Now more than ever, standardized testing has faced an existential demise. Once hegemonic in its usage, standardized tests such as the GRE are finally being dropped from college department admissions requirements. And while the private Educational Testing Service (ETS), which runs the GRE, might be trying to convince the general public of the benefits of standardized testing to keep itself afloat, I’m here to tell you that it’s time to let it sink. Graduate admissions programs gain nothing from GRE requirements, and it’s time for universities to let go of the GRE for good.
It is clear to anyone studying for the GRE that its content is academically useless. The quantitative section is a painful recreation of high school math, forcing most undergraduates to conjure up years of now-forgotten math education in the span of mere months. The verbal section, likewise, is an idiotic attempt at getting applicants to either read horrifically easy passages or learn the abstract definitions of terms like “maladroit” and “quiescent.” The essays, perhaps the most redeemable aspect of the GRE, still function under the premise that, somehow, 30 minutes of writing will magically showcase an applicant’s analytical skills.
If graduate school is supposed to foster research creativity and critical thinking, then the GRE is the perfect testament against it. As the 2021 Princeton GRE Test Prep states right on page two, “the GRE assesses how well you will take the GRE.” Much like the traumatic SAT and ACT we all took back in high school, the GRE does nothing but serve as an educational time waster. Maybe academia is a sham after all, considering that many universities, including NC State, have to rely on an useless test to measure our academic worth.
Let it be clear that I will be fair in my argument and say that there are a few benefits to standardized testing — as limp as they are. In an ideal setting, the GRE is a catch-all test for graduate admissions programs to know the academic background of students,— that is, if we ignore the fact that at no point whatsoever do undergraduate programs teach students GRE content.

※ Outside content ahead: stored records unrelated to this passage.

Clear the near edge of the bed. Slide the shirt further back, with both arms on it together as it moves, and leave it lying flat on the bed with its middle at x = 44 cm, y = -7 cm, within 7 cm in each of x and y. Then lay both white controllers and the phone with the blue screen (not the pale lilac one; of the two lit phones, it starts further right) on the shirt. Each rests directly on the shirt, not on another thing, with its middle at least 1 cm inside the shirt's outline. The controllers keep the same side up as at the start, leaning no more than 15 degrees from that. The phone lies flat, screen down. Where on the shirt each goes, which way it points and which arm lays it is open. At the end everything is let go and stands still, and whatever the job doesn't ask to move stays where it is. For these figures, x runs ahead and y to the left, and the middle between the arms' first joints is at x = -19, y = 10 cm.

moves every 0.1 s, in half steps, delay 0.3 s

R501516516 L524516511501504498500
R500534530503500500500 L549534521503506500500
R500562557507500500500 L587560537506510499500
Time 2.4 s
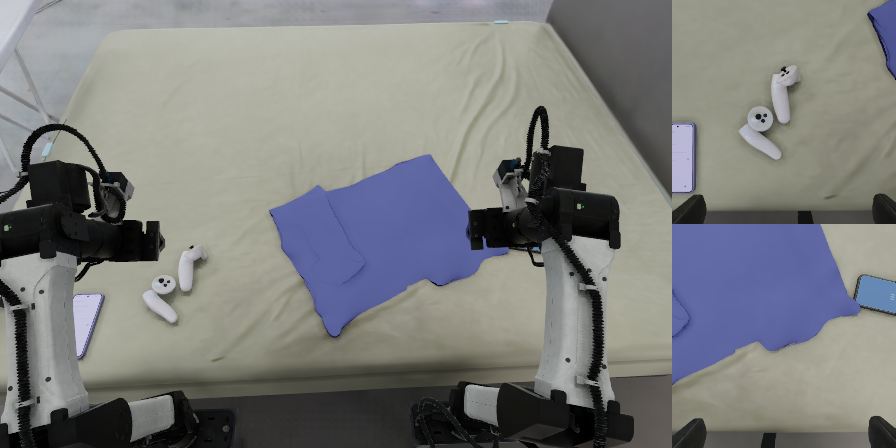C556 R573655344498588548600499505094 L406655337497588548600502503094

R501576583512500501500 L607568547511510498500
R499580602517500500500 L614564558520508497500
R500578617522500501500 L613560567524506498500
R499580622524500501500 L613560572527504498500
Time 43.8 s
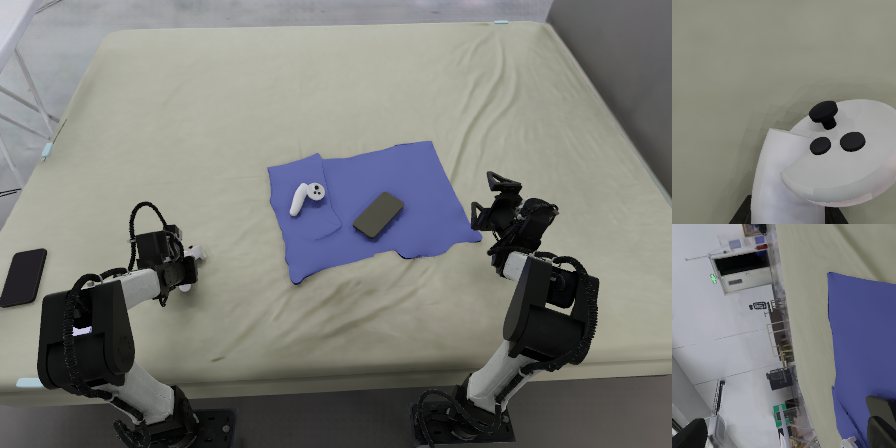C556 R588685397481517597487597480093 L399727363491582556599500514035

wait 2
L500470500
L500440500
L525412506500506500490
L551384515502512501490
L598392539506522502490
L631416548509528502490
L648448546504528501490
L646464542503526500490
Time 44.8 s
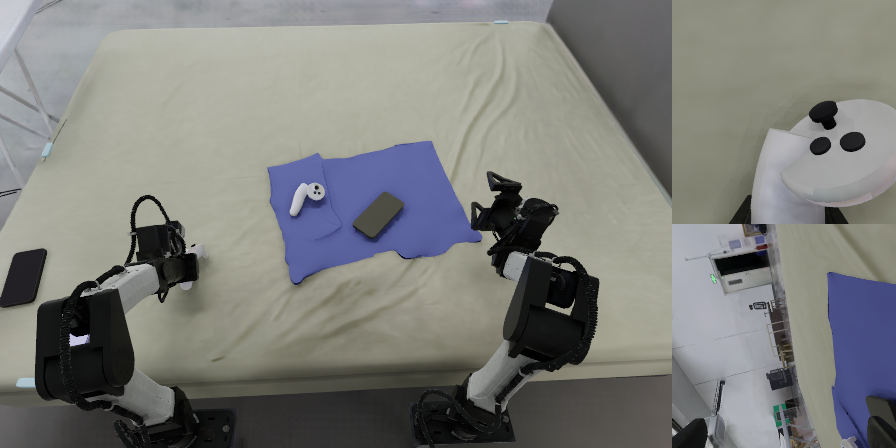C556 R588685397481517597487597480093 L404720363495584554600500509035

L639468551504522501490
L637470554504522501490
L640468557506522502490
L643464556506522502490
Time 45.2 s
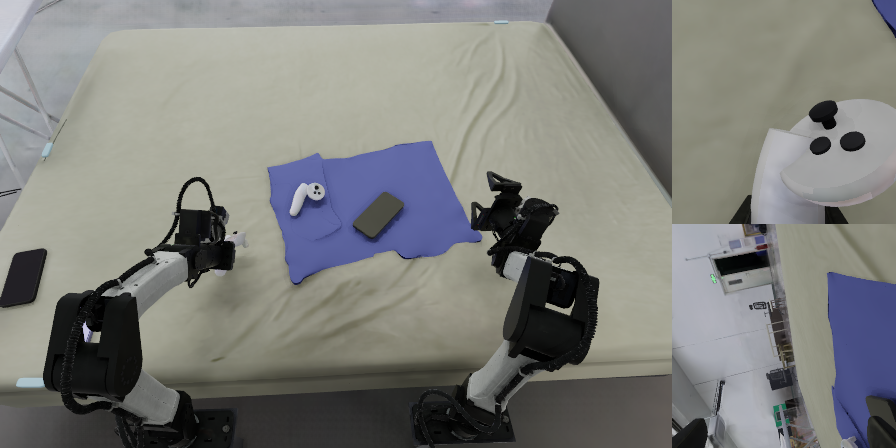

Likewise, for careers that require a license, such as medical doctors, standardized testing makes sense. After all, you wouldn’t want your local physician to run diagnoses on outdated information. But most graduate programs are not trying to make you a physician, and besides, career-specific tests like USMLE exist for a reason.

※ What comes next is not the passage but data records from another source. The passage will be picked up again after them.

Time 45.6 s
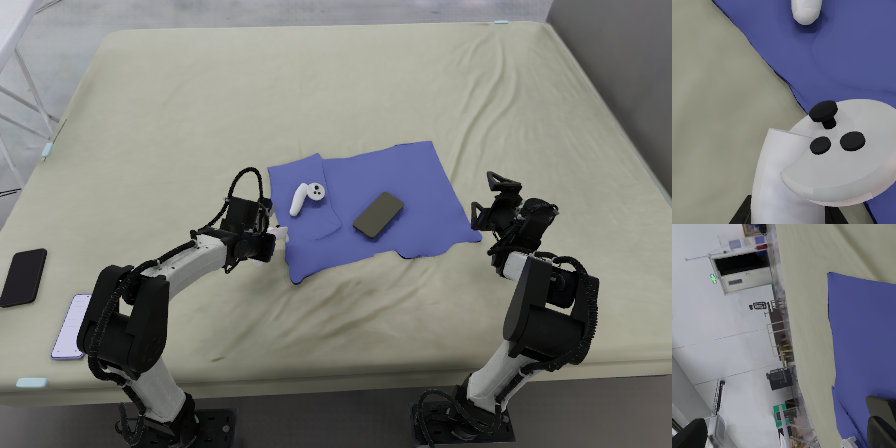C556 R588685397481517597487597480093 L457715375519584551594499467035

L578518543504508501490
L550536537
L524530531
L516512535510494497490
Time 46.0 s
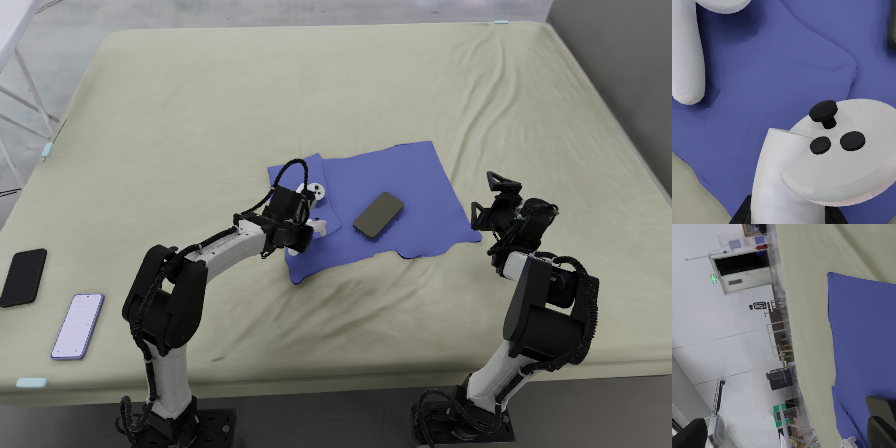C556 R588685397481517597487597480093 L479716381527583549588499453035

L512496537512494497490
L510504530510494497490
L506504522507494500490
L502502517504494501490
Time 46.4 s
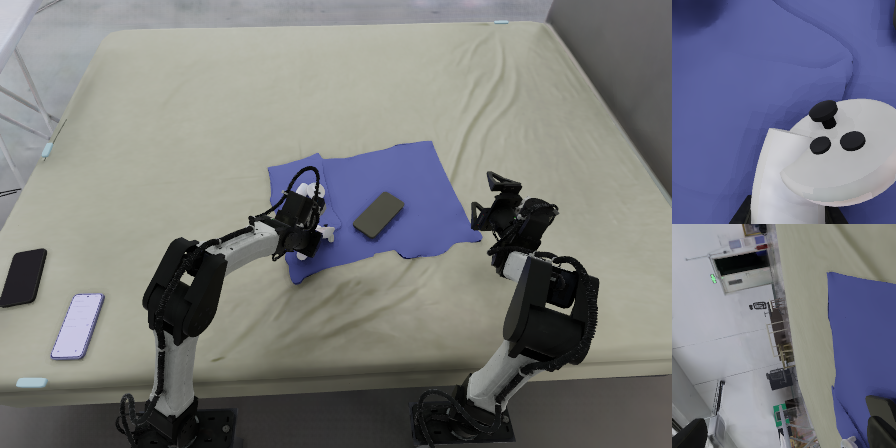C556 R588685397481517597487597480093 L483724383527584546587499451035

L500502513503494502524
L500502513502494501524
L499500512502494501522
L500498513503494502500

The bigger slap in the face, however, is ETS’ “uncompromising commitment to equity and fairness.” Standardized testing, as we all know, is inherently unforgiving to any test-taker with a mental illness. Sprinkle in the daily stressors of adult life, such as work and undergraduate school, and graduate school feels less like your average application and more like a dance with death.
This discrepancy is even more obvious considering marginalized and lower-class students tend to fare worse in standardized testing due to a lack of educational resources. After all, a bloated SAT clone is nothing more than a Band-Aid trying to seal the gaping wounds economic inequality has inflicted on both marginalized communities and the current U.S. education system. If ETS really cared for equity and fairness, then it would start pressuring legislators for nationwide educational reform and bury the GRE deep underground.
And perhaps there was a time where I thought of graduate education — or university life, for that matter — as different, as more caring and liberating. But like all things, higher education does not exist in an utopian bubble, and the GRE continues to haunt universities like a ghost in dire need of an exorcism. Watching my peers, whom I know to be talented and love dearly, constantly crank out money to test preps only to feel barely average has made me cynical, but not hopeless. After all, in the aftermath of Betsy DeVos’ incompetent legacy, the sky’s the limit on our educational reforms.
With the GRE requirement already being optional this year due to COVID-19, NC State — and all universities for that matter — would do great to completely remove the GRE requirement from all graduate admissions requirements. Literally no one asked for the rotting corpse of the SAT to be putridly revived for higher education, and it’s safe to say that no one in the future will either.